Obviously I must now load an appropriate OS onto each of my virtual hosts. You do this by simply attaching an ISO to the machine and installing in the normal way. Once installed you should install the VMware tools that improve the integration between your host and guest OS. After installing the extensions (and not before) you should activate your license on Windows based-hosts.

Next you should apply all the updates that are necessary to make your host a good netizen, either through Microsoft Update or whatever package manager your OS uses.

It was at this point that I ran into an issue with Ubuntu which relates to the networking. By default Ubuntu 7.10 turns ‘roaming’ network mode on and this doesn’t play nice with WS6. So turning it off and selecting DHCP insted was needed.

Network Roaming Mode Is Bad

Once built and patched I created checkpoints for both systems to rollback to or clone. This will be useful when I need to create a ‘test’ host for deployment or system testing.

Stack ‘Em High

One of my complaints about developing for Windows is the height of the development stack. Not only do I have to install dev studio but I have to install a bunch of service packs, add-ins and 3rd party software, and their service packs, to have anything like a workable development system. The problem is, when something goes wrong and your installation gets knackered in some way (it’s happened to me twice in the last year) you can kiss goodbye to 1 days development time whilst you sort it out.

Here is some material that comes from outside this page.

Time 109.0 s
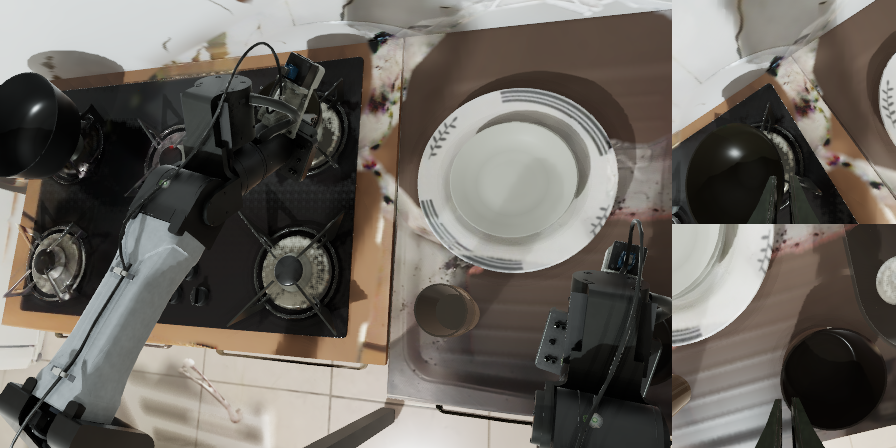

That’s why, once I had all the development tools installed, I then took another snapshot to record the base development install so I can revert to it in seconds rather than hours. It’s my intention that when I went to install a new software tool I will clone a snapshot, install the software and see what it does before I commit to installing it into the main disk image.

Shared Disks

One important feature of having a virtual host is being able to easily share data between the guest and host OS. The clipboard works fine for a lot of things but when you want to expose a 1Gb ISO from the host to the guest it becomes a bit painful. Sure you could FTP the files from one to the other but that would be a pain. What you really need is to expose a part of the host file system to your virtual machine. Under windows and WS6 this results in the creation of \\.host URI that is accessible from the guest windows OS.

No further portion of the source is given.